The combinatorial count and probabilities need to be recalculated carefully, or the question itself might no longer be well-defined in the same sense (“correct drink for each person” might not be possible if there are more beverages than people).
A subtle pitfall is failing to update the problem assumptions when real-world constraints (like the number of people at the table vs. the number of drinks) change.
How can we adapt the logic if some people ordered the same beverage, but with different variations (for example, two people order cappuccino, one orders latte, and two order tea)?
In a real restaurant, “coffee” might not be a single type—someone might order decaf, another might order espresso, etc. If we treat each variation as distinct (cappuccino, latte, decaf, espresso, green tea, black tea, etc.), then we need to incorporate those distinctions in counting:
If each coffee type and tea type is truly distinct, we expand our sample space to permutations of five unique items (a cappuccino, a latte, etc.).
If some items are identical or partially identical, it introduces partial interchangeability in the counting. For instance, two cappuccinos are identical to one another but distinct from a latte. The logic can get intricate because we might have partial lumps of identical items.
A common pitfall is to oversimplify “coffee vs. tea” when in fact the problem might involve more nuanced real-world distinctions.
If a large number of people each order coffee or tea with some probability p, how would we estimate the probability that k people get the correct drink?
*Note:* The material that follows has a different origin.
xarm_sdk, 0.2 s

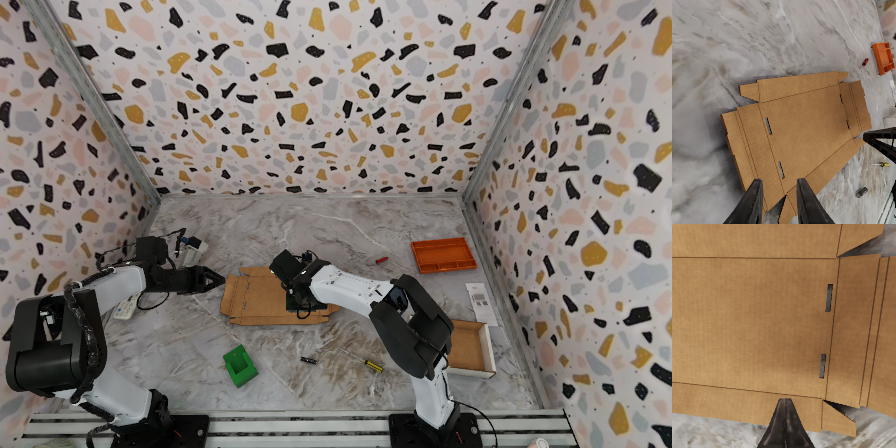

When the number of people n becomes large, it can be computationally expensive to do an exact combinatorial calculation for every distribution. Instead, you might use approaches like:
The Binomial distribution approach if you imagine each person has a probability p of having ordered coffee and the waiter randomly assigns coffee with probability p.
A normal approximation to the binomial for large n to estimate the probability that exactly k matches occur.
These approximations rely on independence assumptions: each person’s assignment is decided independently (with some probability of coffee vs. tea). If the total coffee count is constrained to exactly x, you might use a hypergeometric or a more specialized combinatorial approach. The big pitfall in large-scale scenarios is ignoring constraints or correlation in random assignments, leading to over- or under-estimates.